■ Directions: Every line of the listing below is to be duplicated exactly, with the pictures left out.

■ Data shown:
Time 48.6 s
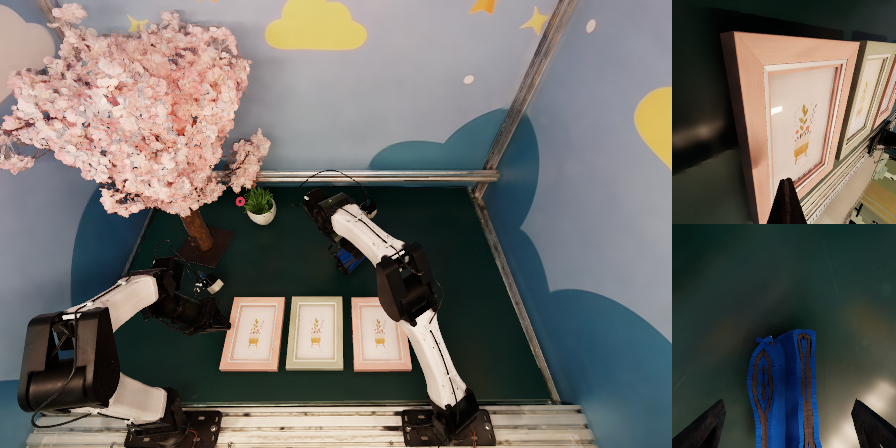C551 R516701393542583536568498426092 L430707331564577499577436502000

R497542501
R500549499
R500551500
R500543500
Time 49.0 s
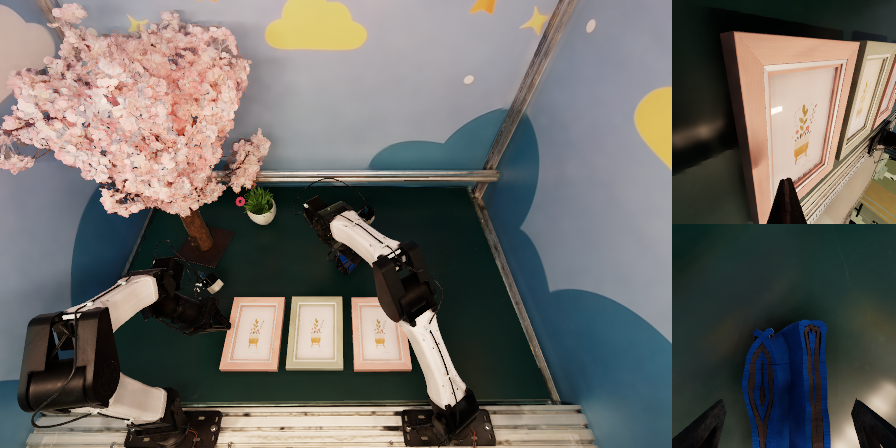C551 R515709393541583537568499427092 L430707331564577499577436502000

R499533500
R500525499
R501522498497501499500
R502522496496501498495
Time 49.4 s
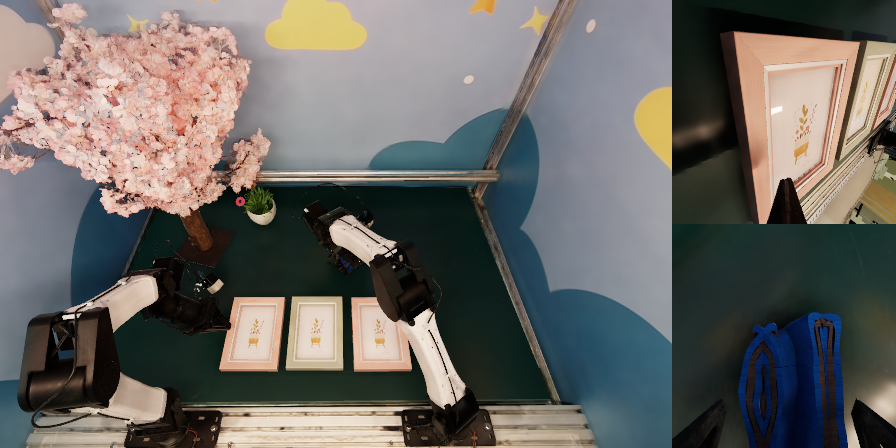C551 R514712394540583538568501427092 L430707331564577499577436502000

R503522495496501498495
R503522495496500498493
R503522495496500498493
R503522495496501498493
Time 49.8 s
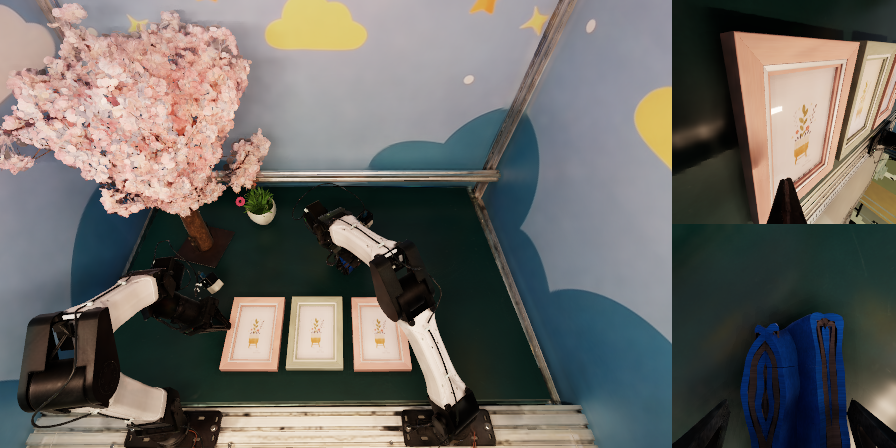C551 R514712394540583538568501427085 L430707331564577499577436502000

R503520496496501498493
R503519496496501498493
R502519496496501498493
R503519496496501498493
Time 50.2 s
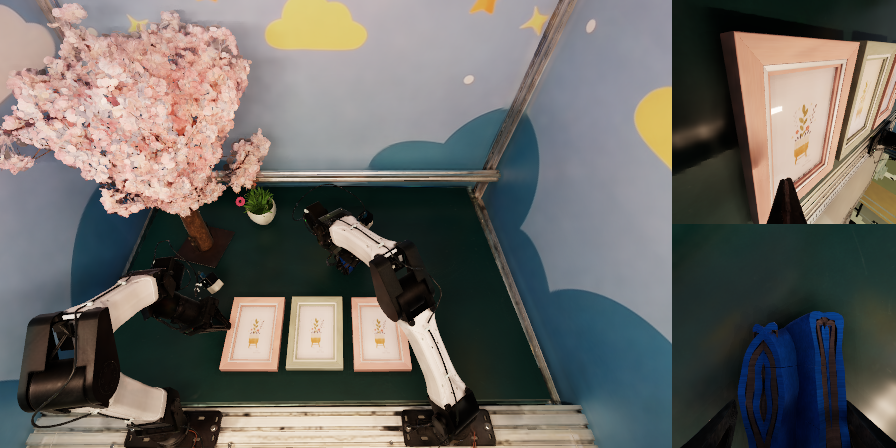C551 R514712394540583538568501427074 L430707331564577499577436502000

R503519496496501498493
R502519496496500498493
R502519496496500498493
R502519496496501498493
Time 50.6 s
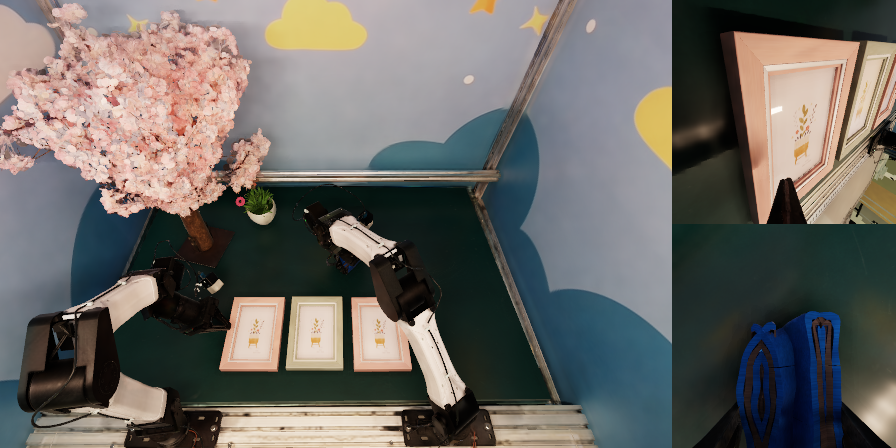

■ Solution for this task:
Time 48.6 s
C551 R516701393542583536568498426092 L430707331564577499577436502000

R497542501
R500549499
R500551500
R500543500
Time 49.0 s
C551 R515709393541583537568499427092 L430707331564577499577436502000

R499533500
R500525499
R501522498497501499500
R502522496496501498495
Time 49.4 s
C551 R514712394540583538568501427092 L430707331564577499577436502000

R503522495496501498495
R503522495496500498493
R503522495496500498493
R503522495496501498493
Time 49.8 s
C551 R514712394540583538568501427085 L430707331564577499577436502000

R503520496496501498493
R503519496496501498493
R502519496496501498493
R503519496496501498493
Time 50.2 s
C551 R514712394540583538568501427074 L430707331564577499577436502000

R503519496496501498493
R502519496496500498493
R502519496496500498493
R502519496496501498493
Time 50.6 s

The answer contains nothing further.